The question I keep hearing, from the United Kingdom to the Florida panhandle, is "Where are support groups for us, the parents and friends of those caught in the sex industry?" The answer--there is none right now.

Ours starts in Phoenix in March 2012; I am still finalizing the meeting place. We will meet once a month and hopefully build a presence. Often, because drugs are involved for sex workers, you may find Alanon or Naranon helpful to you. You CAN have a life of balance despite the bad choices others make in their lives.

Stay tuned for more frequent updates as we ramp up. We can be contacted at becauseshematters@gmail.com.

Sunday, May 22, 2011

Support Group Forming for Families of Sex Trafficking Victims

At the age of 16 after my drug dealer boyfriend kicked me to the curb due my increasing heroin habit, I walked into a massage parlor in Berkeley and got a job. I wasn’t quite sure what working there entailed, but I needed money for drugs and I didn’t want to steal. There were several men and many women eager to “turn me out” and teach me what I needed to know to make money.

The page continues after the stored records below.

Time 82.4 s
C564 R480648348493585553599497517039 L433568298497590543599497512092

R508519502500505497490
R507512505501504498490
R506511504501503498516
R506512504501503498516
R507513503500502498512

I hadn’t even turned 18 by the time I hit the motels of the Oakland “stroll.” The Oakland vice cops routinely “jacked me up,” slapped me around, called me names, and once left me seriously injured on the side of the street to find my own way to a hospital. Never once did the police ask my age or offer any assistance. They just found ways to harass, belittle, and intimidate all the working girls and arrest us for various misdemeanors. Life was a series of rapes, beatings, near-death experiences and days in jail here and there followed by more violence.

When the brutality of the Oakland streets became too much for me, I came to Phoenix, where the cops were like Disneyland characters compared to the Oakland police, and the pimps left me more or less alone to ply my trade.
I tell you this because today, more than 20 years after my exit from the sex industry, I still ask myself “What if?” What if my parents had known what to do when they learned about my drug addiction and subsequent slide into sex work? In 1970, there were no support groups for bereaved parents, no Naranon for the families of drug addicts, no school counselors with skill in drug use intervention. There was only my mother and father and their shamed, bewildered silence.

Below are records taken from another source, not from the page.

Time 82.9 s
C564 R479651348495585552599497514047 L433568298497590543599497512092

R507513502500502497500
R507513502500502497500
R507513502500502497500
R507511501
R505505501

The reality is this — there are many, many underage children plying their trade on the streets, in massage parlors, and in topless bars. Some are trafficked; some are there to support a drug addiction; many are single mothers supporting their children at a steep cost to their self-esteem. I was fortunate. I found a way out. I had supportive parents and was able to exit the sex industry, and now, two decades later, work to help girls exit the sex trade and offer support for family members who have loved ones in the industry. That is my passion.

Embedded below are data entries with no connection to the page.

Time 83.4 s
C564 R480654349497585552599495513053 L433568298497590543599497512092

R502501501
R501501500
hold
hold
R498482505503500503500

Because She Matters will be starting a support group for parents and loved ones of those in the sex industry. Whether they are in the industry by choice, or trafficked and held against their will, the families impacted by sex trafficking need a voice. Because She Matters hopes to be that unified voice.
We can be contacted at becauseshematters@gmail.com.

Monday, January 10, 2011

Exiting the sex industry

Here is the link to my recent radio show on Talk Radio. The show went well and we hope that this helps bring hope to those struggling to exit the industry or who have loved ones in the industry.

Tuesday, October 5, 2010

My interview with Deborah Cooper on Ask A Heartbeat Blogtalk Radio went very well. Here is the link if you would like to listen.


Friday, October 1, 2010

Tomorrow night at 7 p.m. Pacific time I'll be a guest on the talk radio show title Human Trafficking: Recognizing a Predator--Protecting Your Daughter.